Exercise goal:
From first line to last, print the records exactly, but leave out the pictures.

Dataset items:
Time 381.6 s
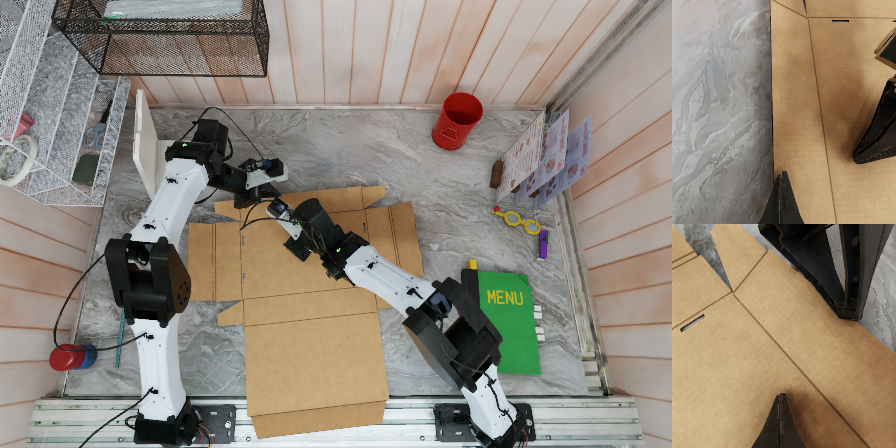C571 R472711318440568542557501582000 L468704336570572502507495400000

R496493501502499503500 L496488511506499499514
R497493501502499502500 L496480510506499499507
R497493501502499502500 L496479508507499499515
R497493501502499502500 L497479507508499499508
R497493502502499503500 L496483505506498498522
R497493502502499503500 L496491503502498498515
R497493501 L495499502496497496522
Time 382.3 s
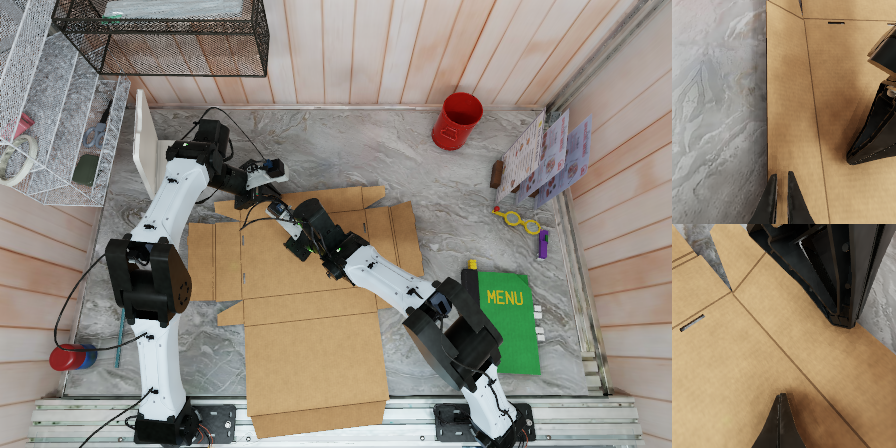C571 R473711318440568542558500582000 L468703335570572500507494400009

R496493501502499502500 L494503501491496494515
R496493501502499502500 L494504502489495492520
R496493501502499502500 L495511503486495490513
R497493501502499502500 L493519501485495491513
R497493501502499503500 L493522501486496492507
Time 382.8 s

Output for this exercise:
Time 381.6 s
C571 R472711318440568542557501582000 L468704336570572502507495400000

R496493501502499503500 L496488511506499499514
R497493501502499502500 L496480510506499499507
R497493501502499502500 L496479508507499499515
R497493501502499502500 L497479507508499499508
R497493502502499503500 L496483505506498498522
R497493502502499503500 L496491503502498498515
R497493501 L495499502496497496522
Time 382.3 s
C571 R473711318440568542558500582000 L468703335570572500507494400009

R496493501502499502500 L494503501491496494515
R496493501502499502500 L494504502489495492520
R496493501502499502500 L495511503486495490513
R497493501502499502500 L493519501485495491513
R497493501502499503500 L493522501486496492507
Time 382.8 s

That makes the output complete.